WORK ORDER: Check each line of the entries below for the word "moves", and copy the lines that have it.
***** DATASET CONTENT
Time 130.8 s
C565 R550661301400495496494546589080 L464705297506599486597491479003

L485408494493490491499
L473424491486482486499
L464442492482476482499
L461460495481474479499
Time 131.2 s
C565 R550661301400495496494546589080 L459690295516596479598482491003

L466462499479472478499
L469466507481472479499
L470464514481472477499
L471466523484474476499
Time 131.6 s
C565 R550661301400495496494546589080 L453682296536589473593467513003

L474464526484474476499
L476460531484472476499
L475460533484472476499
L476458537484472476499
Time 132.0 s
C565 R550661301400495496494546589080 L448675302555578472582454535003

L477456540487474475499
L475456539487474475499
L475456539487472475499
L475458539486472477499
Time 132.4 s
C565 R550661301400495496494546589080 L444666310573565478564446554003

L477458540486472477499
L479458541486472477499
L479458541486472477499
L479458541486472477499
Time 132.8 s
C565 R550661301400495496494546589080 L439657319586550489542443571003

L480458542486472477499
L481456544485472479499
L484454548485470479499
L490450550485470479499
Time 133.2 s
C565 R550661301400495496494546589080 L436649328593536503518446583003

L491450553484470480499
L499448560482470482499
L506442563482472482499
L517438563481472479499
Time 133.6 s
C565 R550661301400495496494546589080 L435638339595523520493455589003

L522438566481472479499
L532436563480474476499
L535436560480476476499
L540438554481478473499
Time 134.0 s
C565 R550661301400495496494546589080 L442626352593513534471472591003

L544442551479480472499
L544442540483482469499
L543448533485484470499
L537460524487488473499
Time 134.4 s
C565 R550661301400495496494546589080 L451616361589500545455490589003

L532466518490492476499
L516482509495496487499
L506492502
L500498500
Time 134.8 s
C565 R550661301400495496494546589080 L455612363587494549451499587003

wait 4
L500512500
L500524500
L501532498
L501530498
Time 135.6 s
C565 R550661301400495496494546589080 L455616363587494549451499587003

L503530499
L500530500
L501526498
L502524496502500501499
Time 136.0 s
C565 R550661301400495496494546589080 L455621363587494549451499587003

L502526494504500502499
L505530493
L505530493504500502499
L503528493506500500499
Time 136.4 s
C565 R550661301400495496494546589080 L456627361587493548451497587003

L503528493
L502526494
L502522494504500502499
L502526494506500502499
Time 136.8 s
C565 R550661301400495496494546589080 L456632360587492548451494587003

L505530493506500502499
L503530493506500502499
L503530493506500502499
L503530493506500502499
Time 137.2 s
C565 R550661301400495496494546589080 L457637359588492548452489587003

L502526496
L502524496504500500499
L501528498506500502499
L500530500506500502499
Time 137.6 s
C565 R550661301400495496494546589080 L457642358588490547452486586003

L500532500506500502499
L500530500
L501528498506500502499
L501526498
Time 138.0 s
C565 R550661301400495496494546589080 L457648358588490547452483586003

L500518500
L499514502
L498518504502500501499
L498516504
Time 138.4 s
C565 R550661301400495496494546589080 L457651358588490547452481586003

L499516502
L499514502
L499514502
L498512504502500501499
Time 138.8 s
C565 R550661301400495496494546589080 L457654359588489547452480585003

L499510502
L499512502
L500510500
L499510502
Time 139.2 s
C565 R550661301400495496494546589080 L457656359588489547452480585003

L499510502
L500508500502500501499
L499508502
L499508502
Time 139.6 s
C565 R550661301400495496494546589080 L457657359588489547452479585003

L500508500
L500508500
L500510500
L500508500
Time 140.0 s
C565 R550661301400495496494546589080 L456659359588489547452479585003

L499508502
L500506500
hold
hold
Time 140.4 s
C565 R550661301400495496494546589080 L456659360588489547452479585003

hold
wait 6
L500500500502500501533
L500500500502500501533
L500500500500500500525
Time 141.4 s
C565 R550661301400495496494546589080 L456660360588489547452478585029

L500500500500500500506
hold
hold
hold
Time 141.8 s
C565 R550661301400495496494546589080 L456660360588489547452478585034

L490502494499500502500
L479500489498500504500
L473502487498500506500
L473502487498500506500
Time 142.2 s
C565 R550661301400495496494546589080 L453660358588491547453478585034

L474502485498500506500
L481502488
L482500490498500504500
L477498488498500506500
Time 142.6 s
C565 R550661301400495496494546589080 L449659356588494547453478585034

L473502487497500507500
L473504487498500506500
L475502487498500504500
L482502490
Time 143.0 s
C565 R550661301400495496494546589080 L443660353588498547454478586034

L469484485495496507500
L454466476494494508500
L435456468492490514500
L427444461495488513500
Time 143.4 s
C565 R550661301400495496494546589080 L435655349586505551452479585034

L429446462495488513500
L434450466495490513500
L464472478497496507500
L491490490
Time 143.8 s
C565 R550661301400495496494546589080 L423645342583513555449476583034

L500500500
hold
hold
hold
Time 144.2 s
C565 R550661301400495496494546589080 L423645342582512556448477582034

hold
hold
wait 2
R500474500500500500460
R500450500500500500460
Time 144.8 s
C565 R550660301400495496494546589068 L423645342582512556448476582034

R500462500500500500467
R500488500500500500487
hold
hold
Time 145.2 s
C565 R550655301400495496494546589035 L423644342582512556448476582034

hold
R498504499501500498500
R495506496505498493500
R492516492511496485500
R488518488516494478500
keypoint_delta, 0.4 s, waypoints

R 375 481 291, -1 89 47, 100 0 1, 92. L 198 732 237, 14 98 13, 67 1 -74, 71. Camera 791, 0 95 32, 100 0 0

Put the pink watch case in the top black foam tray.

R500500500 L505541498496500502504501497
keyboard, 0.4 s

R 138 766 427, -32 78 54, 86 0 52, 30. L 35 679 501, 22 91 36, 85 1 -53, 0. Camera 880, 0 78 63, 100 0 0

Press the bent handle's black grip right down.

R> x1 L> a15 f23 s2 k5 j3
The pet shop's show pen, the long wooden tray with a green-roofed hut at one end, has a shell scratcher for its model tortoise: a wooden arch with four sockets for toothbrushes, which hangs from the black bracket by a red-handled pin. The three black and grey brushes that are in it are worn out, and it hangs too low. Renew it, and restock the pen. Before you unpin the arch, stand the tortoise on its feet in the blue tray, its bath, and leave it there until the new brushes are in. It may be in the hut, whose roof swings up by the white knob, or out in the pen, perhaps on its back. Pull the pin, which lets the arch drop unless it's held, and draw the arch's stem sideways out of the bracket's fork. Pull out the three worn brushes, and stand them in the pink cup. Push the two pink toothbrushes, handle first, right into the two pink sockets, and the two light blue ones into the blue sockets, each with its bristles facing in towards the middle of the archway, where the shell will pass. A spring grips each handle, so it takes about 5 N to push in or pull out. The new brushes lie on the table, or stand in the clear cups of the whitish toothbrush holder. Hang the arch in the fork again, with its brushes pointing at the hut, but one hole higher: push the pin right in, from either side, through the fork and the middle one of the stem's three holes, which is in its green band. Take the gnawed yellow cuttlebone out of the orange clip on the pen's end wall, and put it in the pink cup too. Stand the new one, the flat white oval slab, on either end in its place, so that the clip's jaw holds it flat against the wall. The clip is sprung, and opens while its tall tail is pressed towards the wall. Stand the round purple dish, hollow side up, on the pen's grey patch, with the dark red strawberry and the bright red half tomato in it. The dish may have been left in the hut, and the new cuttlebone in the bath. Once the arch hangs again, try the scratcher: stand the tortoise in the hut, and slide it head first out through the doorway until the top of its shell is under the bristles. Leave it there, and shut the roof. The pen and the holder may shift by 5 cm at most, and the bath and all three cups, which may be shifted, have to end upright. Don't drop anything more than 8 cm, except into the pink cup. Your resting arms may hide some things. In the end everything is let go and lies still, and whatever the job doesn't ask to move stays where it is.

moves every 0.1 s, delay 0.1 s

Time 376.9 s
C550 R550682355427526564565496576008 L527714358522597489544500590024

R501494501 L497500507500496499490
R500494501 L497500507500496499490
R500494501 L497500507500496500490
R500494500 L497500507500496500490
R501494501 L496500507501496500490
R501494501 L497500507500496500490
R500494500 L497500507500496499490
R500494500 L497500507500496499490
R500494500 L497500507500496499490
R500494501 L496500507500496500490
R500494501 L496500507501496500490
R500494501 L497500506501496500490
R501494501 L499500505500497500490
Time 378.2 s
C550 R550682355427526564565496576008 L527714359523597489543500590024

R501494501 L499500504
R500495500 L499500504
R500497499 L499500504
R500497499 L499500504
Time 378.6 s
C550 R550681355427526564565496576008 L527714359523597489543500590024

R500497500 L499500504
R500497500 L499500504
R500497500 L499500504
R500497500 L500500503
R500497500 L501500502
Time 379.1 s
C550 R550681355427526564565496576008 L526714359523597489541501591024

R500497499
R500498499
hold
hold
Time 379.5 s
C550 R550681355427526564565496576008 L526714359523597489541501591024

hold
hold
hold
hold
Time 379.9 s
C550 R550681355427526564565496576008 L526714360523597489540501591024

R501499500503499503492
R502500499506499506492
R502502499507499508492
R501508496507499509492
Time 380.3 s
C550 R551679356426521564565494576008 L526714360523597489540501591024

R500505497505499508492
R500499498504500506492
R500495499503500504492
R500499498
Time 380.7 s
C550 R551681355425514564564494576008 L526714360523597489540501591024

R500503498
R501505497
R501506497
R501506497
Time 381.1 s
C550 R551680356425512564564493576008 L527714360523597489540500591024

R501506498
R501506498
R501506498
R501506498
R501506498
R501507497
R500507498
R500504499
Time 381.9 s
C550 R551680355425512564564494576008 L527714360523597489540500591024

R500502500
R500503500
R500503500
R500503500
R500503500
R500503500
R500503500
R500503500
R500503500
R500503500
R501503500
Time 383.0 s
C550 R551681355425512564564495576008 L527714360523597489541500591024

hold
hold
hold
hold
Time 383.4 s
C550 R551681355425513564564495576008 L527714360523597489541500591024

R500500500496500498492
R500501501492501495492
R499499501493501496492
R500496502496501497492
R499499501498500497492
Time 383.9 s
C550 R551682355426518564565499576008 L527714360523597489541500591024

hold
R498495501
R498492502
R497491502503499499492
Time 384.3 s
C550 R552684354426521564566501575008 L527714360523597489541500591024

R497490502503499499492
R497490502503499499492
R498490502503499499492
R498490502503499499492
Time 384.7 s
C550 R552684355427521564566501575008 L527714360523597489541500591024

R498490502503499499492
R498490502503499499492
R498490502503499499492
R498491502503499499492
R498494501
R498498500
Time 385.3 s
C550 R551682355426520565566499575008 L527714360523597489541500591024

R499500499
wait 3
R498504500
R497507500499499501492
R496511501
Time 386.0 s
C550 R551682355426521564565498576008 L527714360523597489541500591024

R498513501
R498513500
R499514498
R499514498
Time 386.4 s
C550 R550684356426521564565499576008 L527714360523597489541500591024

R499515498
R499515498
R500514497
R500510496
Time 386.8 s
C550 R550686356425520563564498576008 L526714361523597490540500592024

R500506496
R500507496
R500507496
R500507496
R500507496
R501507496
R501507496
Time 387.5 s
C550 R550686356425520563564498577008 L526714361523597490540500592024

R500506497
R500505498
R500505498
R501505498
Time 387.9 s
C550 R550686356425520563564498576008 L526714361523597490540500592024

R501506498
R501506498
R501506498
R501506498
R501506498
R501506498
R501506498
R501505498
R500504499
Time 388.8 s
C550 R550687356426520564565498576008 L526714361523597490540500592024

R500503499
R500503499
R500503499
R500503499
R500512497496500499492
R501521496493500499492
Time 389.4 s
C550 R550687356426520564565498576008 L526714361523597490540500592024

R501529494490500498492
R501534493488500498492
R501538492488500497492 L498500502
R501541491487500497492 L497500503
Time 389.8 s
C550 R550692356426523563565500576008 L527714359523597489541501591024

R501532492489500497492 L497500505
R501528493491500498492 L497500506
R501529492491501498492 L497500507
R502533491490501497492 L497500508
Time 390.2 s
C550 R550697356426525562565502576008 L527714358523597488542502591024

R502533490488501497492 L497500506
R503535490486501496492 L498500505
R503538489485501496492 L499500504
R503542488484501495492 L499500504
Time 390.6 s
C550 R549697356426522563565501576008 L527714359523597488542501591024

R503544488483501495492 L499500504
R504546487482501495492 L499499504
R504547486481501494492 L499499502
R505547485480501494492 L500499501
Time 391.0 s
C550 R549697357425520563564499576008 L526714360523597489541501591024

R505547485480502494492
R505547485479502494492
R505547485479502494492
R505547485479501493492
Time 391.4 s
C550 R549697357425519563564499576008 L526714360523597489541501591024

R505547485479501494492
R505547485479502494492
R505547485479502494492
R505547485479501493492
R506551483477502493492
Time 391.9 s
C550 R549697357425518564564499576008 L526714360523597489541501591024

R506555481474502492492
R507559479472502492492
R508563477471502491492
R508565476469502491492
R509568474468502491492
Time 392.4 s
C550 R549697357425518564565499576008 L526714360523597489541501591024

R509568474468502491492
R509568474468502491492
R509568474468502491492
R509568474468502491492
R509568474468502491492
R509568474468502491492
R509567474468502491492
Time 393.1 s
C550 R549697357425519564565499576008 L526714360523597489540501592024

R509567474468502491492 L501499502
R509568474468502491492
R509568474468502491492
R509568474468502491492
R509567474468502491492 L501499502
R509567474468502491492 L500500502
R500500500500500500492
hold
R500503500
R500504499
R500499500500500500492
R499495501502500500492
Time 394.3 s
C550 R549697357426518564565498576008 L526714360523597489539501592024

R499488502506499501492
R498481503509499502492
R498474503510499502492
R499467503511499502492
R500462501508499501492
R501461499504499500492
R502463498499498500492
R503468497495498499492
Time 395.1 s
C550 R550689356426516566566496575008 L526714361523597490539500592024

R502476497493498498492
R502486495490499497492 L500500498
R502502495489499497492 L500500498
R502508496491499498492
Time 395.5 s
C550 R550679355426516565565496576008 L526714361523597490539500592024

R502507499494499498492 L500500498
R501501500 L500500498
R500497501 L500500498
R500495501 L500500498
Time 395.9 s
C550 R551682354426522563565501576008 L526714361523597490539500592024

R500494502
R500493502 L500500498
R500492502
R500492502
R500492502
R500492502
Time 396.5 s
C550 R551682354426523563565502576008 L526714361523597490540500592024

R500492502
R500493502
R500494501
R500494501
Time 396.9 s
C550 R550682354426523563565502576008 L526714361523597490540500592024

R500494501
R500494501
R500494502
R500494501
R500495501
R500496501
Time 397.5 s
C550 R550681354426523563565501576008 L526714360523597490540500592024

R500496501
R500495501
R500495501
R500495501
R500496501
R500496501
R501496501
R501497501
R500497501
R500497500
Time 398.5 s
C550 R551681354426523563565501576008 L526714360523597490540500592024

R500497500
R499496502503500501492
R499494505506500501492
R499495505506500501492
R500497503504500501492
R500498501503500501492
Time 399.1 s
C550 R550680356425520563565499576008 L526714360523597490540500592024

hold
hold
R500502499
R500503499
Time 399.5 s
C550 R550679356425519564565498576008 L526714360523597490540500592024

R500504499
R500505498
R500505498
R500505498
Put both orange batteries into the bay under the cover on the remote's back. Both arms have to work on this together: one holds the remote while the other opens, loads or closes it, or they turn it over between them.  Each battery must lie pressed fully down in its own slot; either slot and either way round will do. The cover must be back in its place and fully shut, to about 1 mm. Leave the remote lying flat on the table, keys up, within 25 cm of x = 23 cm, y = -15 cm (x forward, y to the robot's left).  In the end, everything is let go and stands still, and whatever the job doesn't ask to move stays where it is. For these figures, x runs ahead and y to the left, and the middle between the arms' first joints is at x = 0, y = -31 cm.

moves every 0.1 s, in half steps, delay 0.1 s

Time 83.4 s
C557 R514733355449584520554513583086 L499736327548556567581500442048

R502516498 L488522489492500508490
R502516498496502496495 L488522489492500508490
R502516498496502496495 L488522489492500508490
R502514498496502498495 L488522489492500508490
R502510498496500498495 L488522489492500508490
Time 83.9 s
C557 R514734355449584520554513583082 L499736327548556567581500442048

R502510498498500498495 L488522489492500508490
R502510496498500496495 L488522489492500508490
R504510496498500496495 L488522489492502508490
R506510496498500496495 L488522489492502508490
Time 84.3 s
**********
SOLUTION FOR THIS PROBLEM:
moves every 0.1 s, delay 0.1 s
moves every 0.1 s, in half steps, delay 0.1 s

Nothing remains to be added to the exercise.